Solved: Re: Using COMPGED to check for vertical matches in a column

Buzzy_Bee · Posted 08-22-2020 08:30 PM

Hello,

I've got a situation where I need to compare whether the addresses for contacts at companies match. Since Joe, Will and Jane are the contacts for company 123456, and all three have the same address, then they should go into the "matching" table so I know only one information pack needs to be put together and sent to them. Due to unwanted spaces and different spellings of Street, I've corrected these problems and created a variable named Cats_Addr. However, Jane has misspelt 'Chicago' so my matching code would still say their addresses don't match and that multiple information packs should be sent, which is a waste.

I need to use COMPGED to calculate the generalised edit distance between the addresses in this list, as that would tell me Jane's address is only one character different to Joe's and Will's, so I know it is most likely the same address. Likewise, Bob and Ping should get the same information pack, except that London is misspelled, and for the last company, Berlin is misspelled.

Everything I read up on COMPGED always compares two columns next to each other, but I can't find anything where COMPGED is used to compare the address or addresses below it (checking vertically instead of horizontally, checking against every address showing for the same companyID). Please note that there are thousands of customers so I can't just transpose to check the columns that way. Any thoughts please? Thanks for your ideas.

data have;
	infile datalines dlm=',' dsd truncover;
	input CompanyID $ CustID :$20. Name :$12. Address :$15. Address2 :$10.;
	datalines;
123456,336,Joe,1 Any  Street, Chicago
123456,337,Will,1 Any St, Chicago
123456,338,Jane,1   Any St, Chicgo
99888,222,Bob,2 Other Street, London
99888,222,Ping,2 Other St, Londun
77777,123,George,1 May Street, Berlin
77777,124,Rahul,1 May St, Berlen
;
data have2;
	set have;
	length Cats_Addr $25.;
	Cats_Addr=compress(cats(Address,Address2));
	Cats_Addr=tranwrd(Cats_Addr,'Street','St');
run;	
data matching no_match;
	do until (last.companyID);
	set have2;
	by CompanyID notsorted;
		if first.CompanyID then _test=Cats_Addr;
		if Cats_Addr NE _test then _differentAddr=1;
	end;
	do until (last.companyID);
	set have2;
	by CompanyID notsorted;
		if _differentAddr then output no_match;
		else output matching;
	end;
drop _:;	
run;

Shmuel · Posted 08-23-2020 01:48 AM

Just few points to think about:

should numbers (home, entry, apartment) have same weight as alpha characters?
on creating the Cats_Addr - consider adding case test (lowcase/uppercase functions)
sending different letters according to CompanyID needs adaptation to the WHERE statement
in the last step.
you may be asked by different CustID to get separate letters, not packed together.

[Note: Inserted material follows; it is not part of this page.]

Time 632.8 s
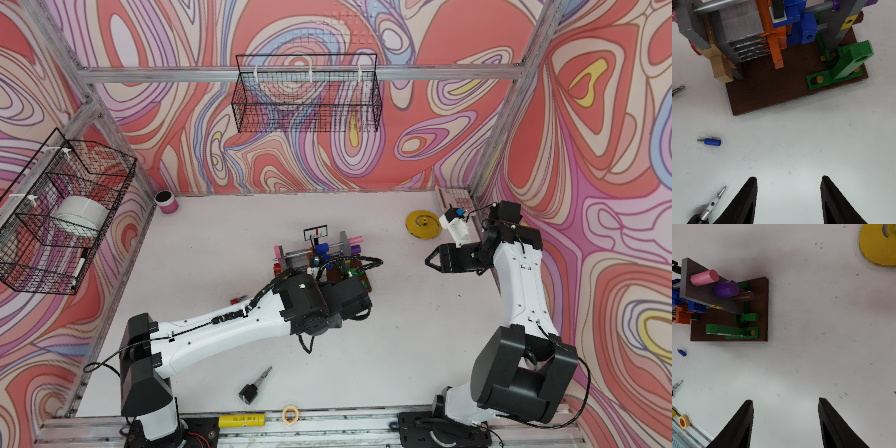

you may compare the COMPGED to COMPLEV function by next code:

proc sql;
   create table spelltest as
   select distinct a.companyID as companyID,
                   a.CustID as CustID1,
                   b.CustID as CustID2,
                   a.Name as Name1,
                   b.Name as Name2,
                   a.Cats_Addr as Cats_Addr1, 
                   b.Cats_Addr as Cats_Addr2
     ,compged(a.Cats_Addr,b.Cats_Addr) as compged_v
     ,complev(a.Cats_Addr,b.Cats_Addr) as complev_v
   /*  ,' ' as useA,' ' as useB */
   from no_match as a, no_match as b
   where a.companyID = b.companyID  and
         a.Cats_Addr lt b.Cats_Addr and 
         compged(a.Cats_Addr,b.Cats_Addr) < 600
   ;
quit;

View solution in original post

LeonidBatkhan · Posted 08-22-2020 09:31 PM

Hi Buzzy_Bee,

You can use LAG() function to retrieve a previous observation's value into current data step iteration, then you can apply COMPGED function to compare the 2 values.

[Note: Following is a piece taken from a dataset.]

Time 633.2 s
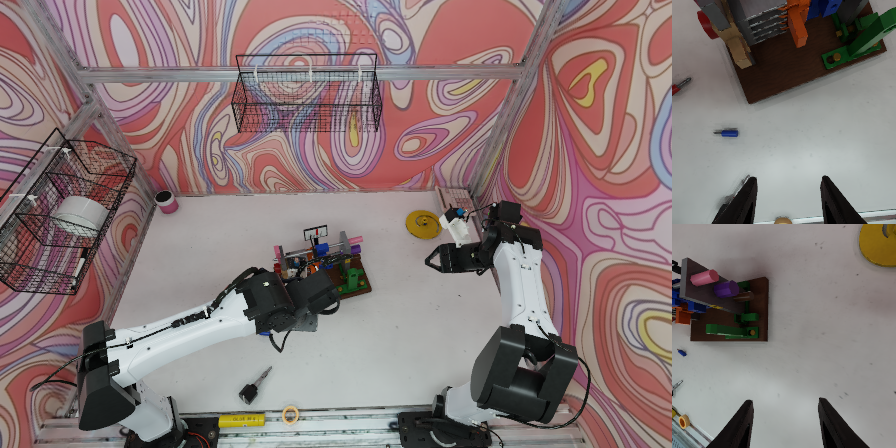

Or you can use coding technique described in my blog post Hopping for the best - calculations across SAS dataset observations .

Hope this helps.

➤ Leonid's SAS blog

Buzzy_Bee · Posted 08-22-2020 09:51 PM

Thanks for the idea, Leonid. I saw the Lag function used once in one of the SAS Community Challenges they used to post on this site last year. I'll read up on it.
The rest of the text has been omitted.